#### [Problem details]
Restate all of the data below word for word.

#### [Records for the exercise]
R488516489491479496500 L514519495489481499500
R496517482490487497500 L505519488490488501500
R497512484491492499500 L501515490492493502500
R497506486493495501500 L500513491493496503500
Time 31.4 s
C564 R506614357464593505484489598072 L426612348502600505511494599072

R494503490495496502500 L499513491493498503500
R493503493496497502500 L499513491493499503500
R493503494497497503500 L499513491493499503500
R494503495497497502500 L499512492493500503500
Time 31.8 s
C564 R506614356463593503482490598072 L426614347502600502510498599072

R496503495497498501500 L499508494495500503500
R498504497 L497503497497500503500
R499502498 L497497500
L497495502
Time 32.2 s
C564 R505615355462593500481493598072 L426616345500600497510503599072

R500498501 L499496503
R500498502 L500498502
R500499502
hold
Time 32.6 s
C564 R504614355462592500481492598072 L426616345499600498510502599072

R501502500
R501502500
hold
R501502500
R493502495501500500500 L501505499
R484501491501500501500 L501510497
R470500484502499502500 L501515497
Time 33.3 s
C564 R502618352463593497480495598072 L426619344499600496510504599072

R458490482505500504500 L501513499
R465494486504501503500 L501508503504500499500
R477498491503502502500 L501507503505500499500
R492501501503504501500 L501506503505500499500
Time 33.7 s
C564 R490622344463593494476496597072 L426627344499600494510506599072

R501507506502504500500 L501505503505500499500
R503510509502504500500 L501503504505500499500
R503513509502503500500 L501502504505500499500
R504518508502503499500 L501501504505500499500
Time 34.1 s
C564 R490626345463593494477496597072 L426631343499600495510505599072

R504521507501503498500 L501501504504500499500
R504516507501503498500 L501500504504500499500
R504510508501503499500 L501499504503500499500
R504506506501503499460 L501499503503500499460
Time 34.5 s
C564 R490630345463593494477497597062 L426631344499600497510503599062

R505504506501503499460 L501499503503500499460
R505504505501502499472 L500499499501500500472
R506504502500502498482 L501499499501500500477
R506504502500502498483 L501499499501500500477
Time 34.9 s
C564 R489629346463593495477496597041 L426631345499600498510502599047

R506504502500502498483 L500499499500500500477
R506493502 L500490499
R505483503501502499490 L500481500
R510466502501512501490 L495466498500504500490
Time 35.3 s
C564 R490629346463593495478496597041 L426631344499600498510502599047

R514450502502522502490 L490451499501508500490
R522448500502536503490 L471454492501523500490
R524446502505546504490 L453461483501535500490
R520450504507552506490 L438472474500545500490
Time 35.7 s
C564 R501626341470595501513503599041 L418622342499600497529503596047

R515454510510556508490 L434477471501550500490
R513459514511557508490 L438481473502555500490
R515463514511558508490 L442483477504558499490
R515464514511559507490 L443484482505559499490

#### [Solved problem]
R488516489491479496500 L514519495489481499500
R496517482490487497500 L505519488490488501500
R497512484491492499500 L501515490492493502500
R497506486493495501500 L500513491493496503500
Time 31.4 s
C564 R506614357464593505484489598072 L426612348502600505511494599072

R494503490495496502500 L499513491493498503500
R493503493496497502500 L499513491493499503500
R493503494497497503500 L499513491493499503500
R494503495497497502500 L499512492493500503500
Time 31.8 s
C564 R506614356463593503482490598072 L426614347502600502510498599072

R496503495497498501500 L499508494495500503500
R498504497 L497503497497500503500
R499502498 L497497500
L497495502
Time 32.2 s
C564 R505615355462593500481493598072 L426616345500600497510503599072

R500498501 L499496503
R500498502 L500498502
R500499502
hold
Time 32.6 s
C564 R504614355462592500481492598072 L426616345499600498510502599072

R501502500
R501502500
hold
R501502500
R493502495501500500500 L501505499
R484501491501500501500 L501510497
R470500484502499502500 L501515497
Time 33.3 s
C564 R502618352463593497480495598072 L426619344499600496510504599072

R458490482505500504500 L501513499
R465494486504501503500 L501508503504500499500
R477498491503502502500 L501507503505500499500
R492501501503504501500 L501506503505500499500
Time 33.7 s
C564 R490622344463593494476496597072 L426627344499600494510506599072

R501507506502504500500 L501505503505500499500
R503510509502504500500 L501503504505500499500
R503513509502503500500 L501502504505500499500
R504518508502503499500 L501501504505500499500
Time 34.1 s
C564 R490626345463593494477496597072 L426631343499600495510505599072

R504521507501503498500 L501501504504500499500
R504516507501503498500 L501500504504500499500
R504510508501503499500 L501499504503500499500
R504506506501503499460 L501499503503500499460
Time 34.5 s
C564 R490630345463593494477497597062 L426631344499600497510503599062

R505504506501503499460 L501499503503500499460
R505504505501502499472 L500499499501500500472
R506504502500502498482 L501499499501500500477
R506504502500502498483 L501499499501500500477
Time 34.9 s
C564 R489629346463593495477496597041 L426631345499600498510502599047

R506504502500502498483 L500499499500500500477
R506493502 L500490499
R505483503501502499490 L500481500
R510466502501512501490 L495466498500504500490
Time 35.3 s
C564 R490629346463593495478496597041 L426631344499600498510502599047

R514450502502522502490 L490451499501508500490
R522448500502536503490 L471454492501523500490
R524446502505546504490 L453461483501535500490
R520450504507552506490 L438472474500545500490
Time 35.7 s
C564 R501626341470595501513503599041 L418622342499600497529503596047

R515454510510556508490 L434477471501550500490
R513459514511557508490 L438481473502555500490
R515463514511558508490 L442483477504558499490
R515464514511559507490 L443484482505559499490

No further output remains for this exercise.